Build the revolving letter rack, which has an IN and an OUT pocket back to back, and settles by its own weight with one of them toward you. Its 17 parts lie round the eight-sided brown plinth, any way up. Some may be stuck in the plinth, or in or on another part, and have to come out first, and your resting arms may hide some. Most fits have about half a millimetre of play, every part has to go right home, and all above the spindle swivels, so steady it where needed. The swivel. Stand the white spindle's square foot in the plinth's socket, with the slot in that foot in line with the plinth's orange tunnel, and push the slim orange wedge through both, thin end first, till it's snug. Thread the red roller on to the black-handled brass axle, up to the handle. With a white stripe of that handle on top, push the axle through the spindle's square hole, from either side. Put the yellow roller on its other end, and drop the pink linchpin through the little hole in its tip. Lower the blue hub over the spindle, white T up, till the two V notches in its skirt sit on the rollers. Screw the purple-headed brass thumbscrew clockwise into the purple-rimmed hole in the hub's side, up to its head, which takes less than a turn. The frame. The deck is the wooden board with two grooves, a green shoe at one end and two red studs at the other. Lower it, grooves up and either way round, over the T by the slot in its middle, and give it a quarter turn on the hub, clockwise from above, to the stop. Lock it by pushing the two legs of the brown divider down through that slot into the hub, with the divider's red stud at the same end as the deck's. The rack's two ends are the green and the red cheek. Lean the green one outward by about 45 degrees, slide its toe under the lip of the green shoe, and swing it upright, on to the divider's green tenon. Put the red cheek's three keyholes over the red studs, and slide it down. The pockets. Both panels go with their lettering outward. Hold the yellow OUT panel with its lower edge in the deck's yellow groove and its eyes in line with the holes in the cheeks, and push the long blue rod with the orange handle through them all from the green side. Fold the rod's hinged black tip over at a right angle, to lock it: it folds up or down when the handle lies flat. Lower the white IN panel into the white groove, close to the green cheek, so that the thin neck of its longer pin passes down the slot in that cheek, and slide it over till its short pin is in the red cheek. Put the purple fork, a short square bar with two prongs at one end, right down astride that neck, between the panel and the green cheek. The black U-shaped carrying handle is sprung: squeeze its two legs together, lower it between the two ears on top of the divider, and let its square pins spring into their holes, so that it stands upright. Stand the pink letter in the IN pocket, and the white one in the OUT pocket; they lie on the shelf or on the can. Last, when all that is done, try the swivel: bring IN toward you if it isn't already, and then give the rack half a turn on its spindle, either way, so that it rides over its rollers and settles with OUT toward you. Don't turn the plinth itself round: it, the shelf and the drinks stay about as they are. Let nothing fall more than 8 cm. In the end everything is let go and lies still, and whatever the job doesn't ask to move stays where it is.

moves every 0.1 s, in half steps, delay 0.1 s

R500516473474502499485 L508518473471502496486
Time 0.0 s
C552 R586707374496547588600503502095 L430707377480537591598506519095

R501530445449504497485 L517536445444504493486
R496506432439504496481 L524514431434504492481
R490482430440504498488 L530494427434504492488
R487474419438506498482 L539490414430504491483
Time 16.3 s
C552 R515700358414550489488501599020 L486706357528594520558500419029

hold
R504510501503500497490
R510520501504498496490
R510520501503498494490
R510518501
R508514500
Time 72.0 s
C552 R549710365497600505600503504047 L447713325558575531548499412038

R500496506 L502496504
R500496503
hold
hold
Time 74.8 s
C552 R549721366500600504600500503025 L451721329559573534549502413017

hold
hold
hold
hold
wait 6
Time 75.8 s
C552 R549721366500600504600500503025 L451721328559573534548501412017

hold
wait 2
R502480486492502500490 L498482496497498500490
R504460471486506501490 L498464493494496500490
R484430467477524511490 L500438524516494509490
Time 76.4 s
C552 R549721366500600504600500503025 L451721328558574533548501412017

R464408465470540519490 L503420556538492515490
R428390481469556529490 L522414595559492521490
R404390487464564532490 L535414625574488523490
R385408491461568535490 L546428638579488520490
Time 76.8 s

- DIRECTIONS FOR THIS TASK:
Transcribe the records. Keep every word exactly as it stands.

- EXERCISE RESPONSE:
Build the revolving letter rack, which has an IN and an OUT pocket back to back, and settles by its own weight with one of them toward you. Its 17 parts lie round the eight-sided brown plinth, any way up. Some may be stuck in the plinth, or in or on another part, and have to come out first, and your resting arms may hide some. Most fits have about half a millimetre of play, every part has to go right home, and all above the spindle swivels, so steady it where needed. The swivel. Stand the white spindle's square foot in the plinth's socket, with the slot in that foot in line with the plinth's orange tunnel, and push the slim orange wedge through both, thin end first, till it's snug. Thread the red roller on to the black-handled brass axle, up to the handle. With a white stripe of that handle on top, push the axle through the spindle's square hole, from either side. Put the yellow roller on its other end, and drop the pink linchpin through the little hole in its tip. Lower the blue hub over the spindle, white T up, till the two V notches in its skirt sit on the rollers. Screw the purple-headed brass thumbscrew clockwise into the purple-rimmed hole in the hub's side, up to its head, which takes less than a turn. The frame. The deck is the wooden board with two grooves, a green shoe at one end and two red studs at the other. Lower it, grooves up and either way round, over the T by the slot in its middle, and give it a quarter turn on the hub, clockwise from above, to the stop. Lock it by pushing the two legs of the brown divider down through that slot into the hub, with the divider's red stud at the same end as the deck's. The rack's two ends are the green and the red cheek. Lean the green one outward by about 45 degrees, slide its toe under the lip of the green shoe, and swing it upright, on to the divider's green tenon. Put the red cheek's three keyholes over the red studs, and slide it down. The pockets. Both panels go with their lettering outward. Hold the yellow OUT panel with its lower edge in the deck's yellow groove and its eyes in line with the holes in the cheeks, and push the long blue rod with the orange handle through them all from the green side. Fold the rod's hinged black tip over at a right angle, to lock it: it folds up or down when the handle lies flat. Lower the white IN panel into the white groove, close to the green cheek, so that the thin neck of its longer pin passes down the slot in that cheek, and slide it over till its short pin is in the red cheek. Put the purple fork, a short square bar with two prongs at one end, right down astride that neck, between the panel and the green cheek. The black U-shaped carrying handle is sprung: squeeze its two legs together, lower it between the two ears on top of the divider, and let its square pins spring into their holes, so that it stands upright. Stand the pink letter in the IN pocket, and the white one in the OUT pocket; they lie on the shelf or on the can. Last, when all that is done, try the swivel: bring IN toward you if it isn't already, and then give the rack half a turn on its spindle, either way, so that it rides over its rollers and settles with OUT toward you. Don't turn the plinth itself round: it, the shelf and the drinks stay about as they are. Let nothing fall more than 8 cm. In the end everything is let go and lies still, and whatever the job doesn't ask to move stays where it is.

moves every 0.1 s, in half steps, delay 0.1 s

R500516473474502499485 L508518473471502496486
Time 0.0 s
C552 R586707374496547588600503502095 L430707377480537591598506519095

R501530445449504497485 L517536445444504493486
R496506432439504496481 L524514431434504492481
R490482430440504498488 L530494427434504492488
R487474419438506498482 L539490414430504491483
Time 16.3 s
C552 R515700358414550489488501599020 L486706357528594520558500419029

hold
R504510501503500497490
R510520501504498496490
R510520501503498494490
R510518501
R508514500
Time 72.0 s
C552 R549710365497600505600503504047 L447713325558575531548499412038

R500496506 L502496504
R500496503
hold
hold
Time 74.8 s
C552 R549721366500600504600500503025 L451721329559573534549502413017

hold
hold
hold
hold
wait 6
Time 75.8 s
C552 R549721366500600504600500503025 L451721328559573534548501412017

hold
wait 2
R502480486492502500490 L498482496497498500490
R504460471486506501490 L498464493494496500490
R484430467477524511490 L500438524516494509490
Time 76.4 s
C552 R549721366500600504600500503025 L451721328558574533548501412017

R464408465470540519490 L503420556538492515490
R428390481469556529490 L522414595559492521490
R404390487464564532490 L535414625574488523490
R385408491461568535490 L546428638579488520490
Time 76.8 s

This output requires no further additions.